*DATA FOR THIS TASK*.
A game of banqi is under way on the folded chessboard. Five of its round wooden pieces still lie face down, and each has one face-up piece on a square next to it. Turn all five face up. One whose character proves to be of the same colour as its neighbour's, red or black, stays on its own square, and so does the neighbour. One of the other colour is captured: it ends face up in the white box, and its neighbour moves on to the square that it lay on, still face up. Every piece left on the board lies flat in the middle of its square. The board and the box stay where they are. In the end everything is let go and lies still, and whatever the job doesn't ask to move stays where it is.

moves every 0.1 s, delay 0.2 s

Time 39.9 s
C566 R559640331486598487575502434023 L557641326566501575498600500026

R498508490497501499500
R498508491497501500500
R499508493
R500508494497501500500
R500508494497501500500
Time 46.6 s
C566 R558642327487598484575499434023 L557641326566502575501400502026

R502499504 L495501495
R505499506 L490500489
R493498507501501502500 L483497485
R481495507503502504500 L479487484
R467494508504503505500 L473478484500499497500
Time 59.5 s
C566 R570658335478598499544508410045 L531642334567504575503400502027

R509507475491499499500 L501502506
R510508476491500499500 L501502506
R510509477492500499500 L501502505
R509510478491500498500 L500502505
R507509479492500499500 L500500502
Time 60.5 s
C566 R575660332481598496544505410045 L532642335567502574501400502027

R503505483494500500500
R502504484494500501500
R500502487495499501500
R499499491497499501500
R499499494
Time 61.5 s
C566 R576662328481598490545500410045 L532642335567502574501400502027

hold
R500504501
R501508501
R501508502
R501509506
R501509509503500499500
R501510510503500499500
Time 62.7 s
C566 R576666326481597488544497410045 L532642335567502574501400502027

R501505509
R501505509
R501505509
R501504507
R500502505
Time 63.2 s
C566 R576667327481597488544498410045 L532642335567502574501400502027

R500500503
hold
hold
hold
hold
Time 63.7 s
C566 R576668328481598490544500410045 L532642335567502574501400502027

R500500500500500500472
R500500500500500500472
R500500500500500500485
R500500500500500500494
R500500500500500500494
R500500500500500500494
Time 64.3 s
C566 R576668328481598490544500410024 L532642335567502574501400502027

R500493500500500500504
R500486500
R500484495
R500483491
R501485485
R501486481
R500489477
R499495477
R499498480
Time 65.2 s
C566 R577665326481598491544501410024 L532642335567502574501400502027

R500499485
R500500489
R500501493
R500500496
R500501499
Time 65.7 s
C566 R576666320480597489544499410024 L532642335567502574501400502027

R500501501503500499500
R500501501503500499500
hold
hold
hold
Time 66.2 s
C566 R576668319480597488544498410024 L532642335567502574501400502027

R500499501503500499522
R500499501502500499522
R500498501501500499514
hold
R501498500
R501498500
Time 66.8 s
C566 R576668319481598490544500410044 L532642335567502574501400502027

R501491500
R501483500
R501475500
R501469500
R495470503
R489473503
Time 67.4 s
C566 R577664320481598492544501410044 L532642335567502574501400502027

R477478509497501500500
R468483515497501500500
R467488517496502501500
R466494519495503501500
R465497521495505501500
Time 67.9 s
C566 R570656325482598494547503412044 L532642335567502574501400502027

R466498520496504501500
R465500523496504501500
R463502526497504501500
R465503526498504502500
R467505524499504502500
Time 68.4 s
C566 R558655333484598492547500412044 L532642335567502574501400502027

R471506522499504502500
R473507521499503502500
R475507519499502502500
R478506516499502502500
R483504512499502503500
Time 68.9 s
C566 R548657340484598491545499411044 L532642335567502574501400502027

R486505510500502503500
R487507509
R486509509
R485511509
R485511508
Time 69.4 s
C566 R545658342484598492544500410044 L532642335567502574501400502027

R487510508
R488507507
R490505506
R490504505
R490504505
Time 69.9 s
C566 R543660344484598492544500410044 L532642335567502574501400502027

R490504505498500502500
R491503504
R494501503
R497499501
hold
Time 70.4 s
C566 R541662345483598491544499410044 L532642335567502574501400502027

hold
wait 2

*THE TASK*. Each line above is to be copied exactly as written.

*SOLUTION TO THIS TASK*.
A game of banqi is under way on the folded chessboard. Five of its round wooden pieces still lie face down, and each has one face-up piece on a square next to it. Turn all five face up. One whose character proves to be of the same colour as its neighbour's, red or black, stays on its own square, and so does the neighbour. One of the other colour is captured: it ends face up in the white box, and its neighbour moves on to the square that it lay on, still face up. Every piece left on the board lies flat in the middle of its square. The board and the box stay where they are. In the end everything is let go and lies still, and whatever the job doesn't ask to move stays where it is.

moves every 0.1 s, delay 0.2 s

Time 39.9 s
C566 R559640331486598487575502434023 L557641326566501575498600500026

R498508490497501499500
R498508491497501500500
R499508493
R500508494497501500500
R500508494497501500500
Time 46.6 s
C566 R558642327487598484575499434023 L557641326566502575501400502026

R502499504 L495501495
R505499506 L490500489
R493498507501501502500 L483497485
R481495507503502504500 L479487484
R467494508504503505500 L473478484500499497500
Time 59.5 s
C566 R570658335478598499544508410045 L531642334567504575503400502027

R509507475491499499500 L501502506
R510508476491500499500 L501502506
R510509477492500499500 L501502505
R509510478491500498500 L500502505
R507509479492500499500 L500500502
Time 60.5 s
C566 R575660332481598496544505410045 L532642335567502574501400502027

R503505483494500500500
R502504484494500501500
R500502487495499501500
R499499491497499501500
R499499494
Time 61.5 s
C566 R576662328481598490545500410045 L532642335567502574501400502027

hold
R500504501
R501508501
R501508502
R501509506
R501509509503500499500
R501510510503500499500
Time 62.7 s
C566 R576666326481597488544497410045 L532642335567502574501400502027

R501505509
R501505509
R501505509
R501504507
R500502505
Time 63.2 s
C566 R576667327481597488544498410045 L532642335567502574501400502027

R500500503
hold
hold
hold
hold
Time 63.7 s
C566 R576668328481598490544500410045 L532642335567502574501400502027

R500500500500500500472
R500500500500500500472
R500500500500500500485
R500500500500500500494
R500500500500500500494
R500500500500500500494
Time 64.3 s
C566 R576668328481598490544500410024 L532642335567502574501400502027

R500493500500500500504
R500486500
R500484495
R500483491
R501485485
R501486481
R500489477
R499495477
R499498480
Time 65.2 s
C566 R577665326481598491544501410024 L532642335567502574501400502027

R500499485
R500500489
R500501493
R500500496
R500501499
Time 65.7 s
C566 R576666320480597489544499410024 L532642335567502574501400502027

R500501501503500499500
R500501501503500499500
hold
hold
hold
Time 66.2 s
C566 R576668319480597488544498410024 L532642335567502574501400502027

R500499501503500499522
R500499501502500499522
R500498501501500499514
hold
R501498500
R501498500
Time 66.8 s
C566 R576668319481598490544500410044 L532642335567502574501400502027

R501491500
R501483500
R501475500
R501469500
R495470503
R489473503
Time 67.4 s
C566 R577664320481598492544501410044 L532642335567502574501400502027

R477478509497501500500
R468483515497501500500
R467488517496502501500
R466494519495503501500
R465497521495505501500
Time 67.9 s
C566 R570656325482598494547503412044 L532642335567502574501400502027

R466498520496504501500
R465500523496504501500
R463502526497504501500
R465503526498504502500
R467505524499504502500
Time 68.4 s
C566 R558655333484598492547500412044 L532642335567502574501400502027

R471506522499504502500
R473507521499503502500
R475507519499502502500
R478506516499502502500
R483504512499502503500
Time 68.9 s
C566 R548657340484598491545499411044 L532642335567502574501400502027

R486505510500502503500
R487507509
R486509509
R485511509
R485511508
Time 69.4 s
C566 R545658342484598492544500410044 L532642335567502574501400502027

R487510508
R488507507
R490505506
R490504505
R490504505
Time 69.9 s
C566 R543660344484598492544500410044 L532642335567502574501400502027

R490504505498500502500
R491503504
R494501503
R497499501
hold
Time 70.4 s
C566 R541662345483598491544499410044 L532642335567502574501400502027

hold
wait 2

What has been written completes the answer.